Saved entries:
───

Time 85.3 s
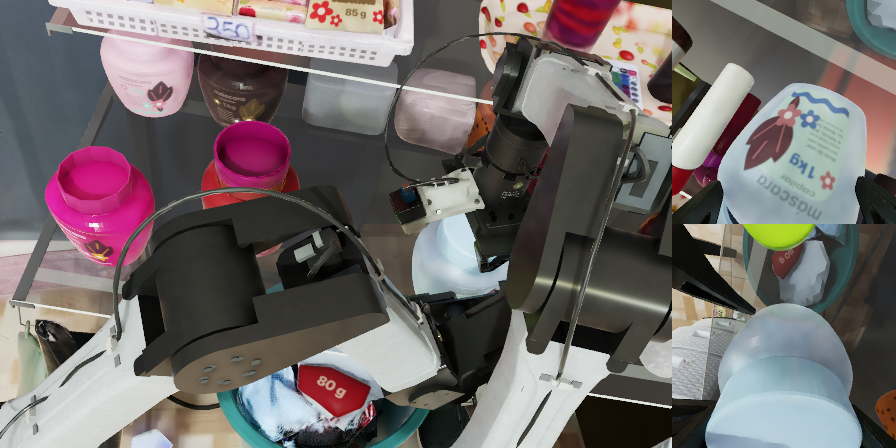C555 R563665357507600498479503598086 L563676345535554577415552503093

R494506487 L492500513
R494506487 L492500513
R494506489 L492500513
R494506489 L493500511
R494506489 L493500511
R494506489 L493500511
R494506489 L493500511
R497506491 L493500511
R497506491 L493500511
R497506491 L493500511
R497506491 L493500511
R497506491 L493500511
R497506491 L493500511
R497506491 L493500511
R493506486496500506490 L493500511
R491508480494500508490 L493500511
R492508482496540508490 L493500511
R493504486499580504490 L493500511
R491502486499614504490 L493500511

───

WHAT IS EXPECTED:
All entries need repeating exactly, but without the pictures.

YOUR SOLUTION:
Time 85.3 s
C555 R563665357507600498479503598086 L563676345535554577415552503093

R494506487 L492500513
R494506487 L492500513
R494506489 L492500513
R494506489 L493500511
R494506489 L493500511
R494506489 L493500511
R494506489 L493500511
R497506491 L493500511
R497506491 L493500511
R497506491 L493500511
R497506491 L493500511
R497506491 L493500511
R497506491 L493500511
R497506491 L493500511
R493506486496500506490 L493500511
R491508480494500508490 L493500511
R492508482496540508490 L493500511
R493504486499580504490 L493500511
R491502486499614504490 L493500511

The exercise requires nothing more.